Dataset
LongMemEval-S (ICLR 2025)
LongMemEval-S is an academic benchmark accepted at ICLR 2025 for evaluating memory in long-term multi-session chat systems. Each entry contains approximately 53 conversation sessions flattened into a single haystack averaging 500 messages and 122,404 tokens. Purgr was run against 50 entries with identical configuration (activeWindow: 8, anchorCount: 3, scorerMode: 'dmd'). A fresh Purgr instance was used per entry. This benchmark was not designed for compression tools — it was designed for retrieval memory systems. The primary metrics here are TRR and latency on real third-party conversational data at scale.
| Metric |
Result |
| Entries tested | 50 of 500 |
| Mean original tokens | 122,404 |
| Mean compressed tokens | 22,882 |
| Mean TRR | 81.3% |
| Mean original messages | 501 |
| Mean compressed messages | 116 |
| Message reduction | 76.9% |
| Mean compression latency | 346ms |
| Min latency | 291ms |
| Max latency | 389ms |
TRR Distribution across 50 runs
LongMemEval-S was designed to test retrieval memory systems — systems that explicitly store and index facts for later lookup. Purgr is a compression engine, not a retrieval system. The relevant metrics here are TRR and latency: Purgr reduces 122K-token multi-session conversations to 22K tokens in 346ms while preserving conversation structure. For structured fact preservation, see the NIAH and Competitive benchmarks above.

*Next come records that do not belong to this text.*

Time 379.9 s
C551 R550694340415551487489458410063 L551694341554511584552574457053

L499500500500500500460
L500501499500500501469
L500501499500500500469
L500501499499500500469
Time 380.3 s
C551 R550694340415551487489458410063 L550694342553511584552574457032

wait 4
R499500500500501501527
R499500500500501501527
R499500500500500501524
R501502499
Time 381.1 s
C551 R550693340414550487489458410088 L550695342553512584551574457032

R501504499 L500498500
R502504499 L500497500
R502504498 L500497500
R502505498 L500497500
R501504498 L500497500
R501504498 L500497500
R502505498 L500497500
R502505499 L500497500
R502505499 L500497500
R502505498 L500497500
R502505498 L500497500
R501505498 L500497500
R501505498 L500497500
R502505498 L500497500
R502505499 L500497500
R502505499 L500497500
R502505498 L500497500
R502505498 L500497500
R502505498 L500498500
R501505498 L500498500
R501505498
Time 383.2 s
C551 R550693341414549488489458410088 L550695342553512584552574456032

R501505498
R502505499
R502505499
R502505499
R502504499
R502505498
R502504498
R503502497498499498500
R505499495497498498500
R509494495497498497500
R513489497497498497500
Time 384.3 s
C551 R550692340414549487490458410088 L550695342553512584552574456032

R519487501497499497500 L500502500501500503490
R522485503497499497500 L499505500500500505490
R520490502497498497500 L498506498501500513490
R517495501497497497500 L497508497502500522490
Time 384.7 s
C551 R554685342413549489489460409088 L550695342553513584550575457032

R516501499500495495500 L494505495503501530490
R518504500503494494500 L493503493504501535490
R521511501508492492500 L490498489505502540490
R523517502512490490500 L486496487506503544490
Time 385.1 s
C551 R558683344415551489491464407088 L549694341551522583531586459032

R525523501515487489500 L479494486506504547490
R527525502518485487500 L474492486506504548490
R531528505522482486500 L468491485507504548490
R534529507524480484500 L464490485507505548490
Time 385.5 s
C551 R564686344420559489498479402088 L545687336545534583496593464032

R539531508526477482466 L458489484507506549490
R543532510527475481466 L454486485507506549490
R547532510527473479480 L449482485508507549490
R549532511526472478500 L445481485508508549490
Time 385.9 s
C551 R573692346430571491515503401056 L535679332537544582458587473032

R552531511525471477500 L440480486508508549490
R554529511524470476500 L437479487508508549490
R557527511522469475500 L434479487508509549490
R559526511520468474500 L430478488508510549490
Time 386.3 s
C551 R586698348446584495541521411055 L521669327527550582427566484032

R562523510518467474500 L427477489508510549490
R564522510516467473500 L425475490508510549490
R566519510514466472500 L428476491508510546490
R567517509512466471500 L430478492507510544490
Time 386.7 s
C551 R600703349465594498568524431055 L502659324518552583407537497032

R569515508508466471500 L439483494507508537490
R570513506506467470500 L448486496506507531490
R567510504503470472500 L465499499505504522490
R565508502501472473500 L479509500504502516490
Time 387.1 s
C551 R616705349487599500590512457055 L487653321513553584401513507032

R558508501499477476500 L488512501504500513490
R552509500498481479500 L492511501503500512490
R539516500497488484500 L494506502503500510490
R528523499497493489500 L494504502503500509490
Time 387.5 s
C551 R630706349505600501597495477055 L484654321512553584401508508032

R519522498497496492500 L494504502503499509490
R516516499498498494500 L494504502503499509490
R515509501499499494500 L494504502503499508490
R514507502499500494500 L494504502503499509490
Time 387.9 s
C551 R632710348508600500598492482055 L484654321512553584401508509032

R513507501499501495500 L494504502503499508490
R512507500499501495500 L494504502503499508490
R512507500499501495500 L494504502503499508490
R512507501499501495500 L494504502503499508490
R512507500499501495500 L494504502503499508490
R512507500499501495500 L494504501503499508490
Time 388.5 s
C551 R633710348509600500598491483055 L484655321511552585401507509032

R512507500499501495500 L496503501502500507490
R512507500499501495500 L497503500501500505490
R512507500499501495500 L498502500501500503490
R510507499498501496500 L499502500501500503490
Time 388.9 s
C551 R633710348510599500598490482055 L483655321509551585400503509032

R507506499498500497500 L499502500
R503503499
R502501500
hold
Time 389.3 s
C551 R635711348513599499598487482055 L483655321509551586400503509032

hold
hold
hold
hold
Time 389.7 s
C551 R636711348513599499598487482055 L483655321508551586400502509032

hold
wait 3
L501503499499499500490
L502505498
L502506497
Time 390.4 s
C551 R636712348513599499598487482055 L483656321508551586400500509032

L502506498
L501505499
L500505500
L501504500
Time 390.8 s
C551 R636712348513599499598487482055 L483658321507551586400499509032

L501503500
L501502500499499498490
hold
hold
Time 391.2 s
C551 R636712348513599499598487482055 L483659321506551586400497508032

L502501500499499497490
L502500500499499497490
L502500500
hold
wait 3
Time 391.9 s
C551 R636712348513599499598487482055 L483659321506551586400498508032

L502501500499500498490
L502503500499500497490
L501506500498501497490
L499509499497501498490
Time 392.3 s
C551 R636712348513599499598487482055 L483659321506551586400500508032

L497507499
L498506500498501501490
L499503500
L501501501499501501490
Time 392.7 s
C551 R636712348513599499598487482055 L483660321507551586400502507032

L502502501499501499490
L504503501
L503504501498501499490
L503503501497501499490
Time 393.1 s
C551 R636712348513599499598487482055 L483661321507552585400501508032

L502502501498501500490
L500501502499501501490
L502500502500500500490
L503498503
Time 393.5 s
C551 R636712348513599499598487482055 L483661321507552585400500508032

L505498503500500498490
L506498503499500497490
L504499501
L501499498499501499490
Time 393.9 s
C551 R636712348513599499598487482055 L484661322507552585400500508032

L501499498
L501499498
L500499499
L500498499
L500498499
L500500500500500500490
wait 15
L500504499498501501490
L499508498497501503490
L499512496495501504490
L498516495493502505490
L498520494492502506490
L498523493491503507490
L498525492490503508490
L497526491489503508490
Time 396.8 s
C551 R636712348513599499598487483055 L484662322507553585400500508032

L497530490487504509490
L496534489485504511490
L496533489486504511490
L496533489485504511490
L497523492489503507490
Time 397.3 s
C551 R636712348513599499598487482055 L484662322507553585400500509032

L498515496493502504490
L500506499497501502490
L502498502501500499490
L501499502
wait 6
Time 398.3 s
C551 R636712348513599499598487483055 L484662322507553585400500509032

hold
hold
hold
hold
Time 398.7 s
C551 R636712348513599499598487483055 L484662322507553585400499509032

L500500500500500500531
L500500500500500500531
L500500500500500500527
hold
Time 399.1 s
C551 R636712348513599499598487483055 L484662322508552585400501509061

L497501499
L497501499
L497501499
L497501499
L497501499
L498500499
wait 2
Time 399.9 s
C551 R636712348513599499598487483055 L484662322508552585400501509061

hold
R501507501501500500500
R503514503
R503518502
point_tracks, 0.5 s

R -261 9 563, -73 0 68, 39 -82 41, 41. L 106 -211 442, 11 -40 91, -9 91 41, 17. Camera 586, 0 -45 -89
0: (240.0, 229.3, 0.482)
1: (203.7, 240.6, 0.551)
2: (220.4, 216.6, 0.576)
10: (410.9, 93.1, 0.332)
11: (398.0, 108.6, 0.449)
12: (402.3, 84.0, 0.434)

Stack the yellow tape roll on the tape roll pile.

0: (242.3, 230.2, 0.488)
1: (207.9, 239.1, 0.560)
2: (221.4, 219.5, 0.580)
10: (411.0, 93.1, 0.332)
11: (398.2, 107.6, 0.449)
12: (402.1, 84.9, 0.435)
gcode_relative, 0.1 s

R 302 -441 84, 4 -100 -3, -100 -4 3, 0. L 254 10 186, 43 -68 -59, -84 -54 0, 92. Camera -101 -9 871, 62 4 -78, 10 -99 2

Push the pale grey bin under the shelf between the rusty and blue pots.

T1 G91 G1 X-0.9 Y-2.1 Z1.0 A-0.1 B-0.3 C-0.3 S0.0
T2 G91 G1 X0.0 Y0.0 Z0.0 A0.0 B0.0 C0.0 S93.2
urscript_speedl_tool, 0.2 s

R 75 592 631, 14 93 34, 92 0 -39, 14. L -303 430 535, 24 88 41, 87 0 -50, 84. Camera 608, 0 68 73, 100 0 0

Arbitrary conversational detail survival rate on LongMemEval-S is 38%. This reflects the fundamental design of Purgr — fact protection is triggered by high-specificity signals: currency values, precise dates, version strings, named persons with titles. General conversational details like pet names, food preferences, and casual references do not trigger protection. Purgr Semantic (roadmap) will address this use case via embedding-based importance scoring.
Citation
Dataset: LongMemEval-S (xiaowu0162/longmemeval-cleaned, Apache 2.0). Benchmark accepted at ICLR 2025. Citation: Wu et al., LongMemEval: Benchmarking Chat Assistants on Long-Term Interactive Memory, ICLR 2025.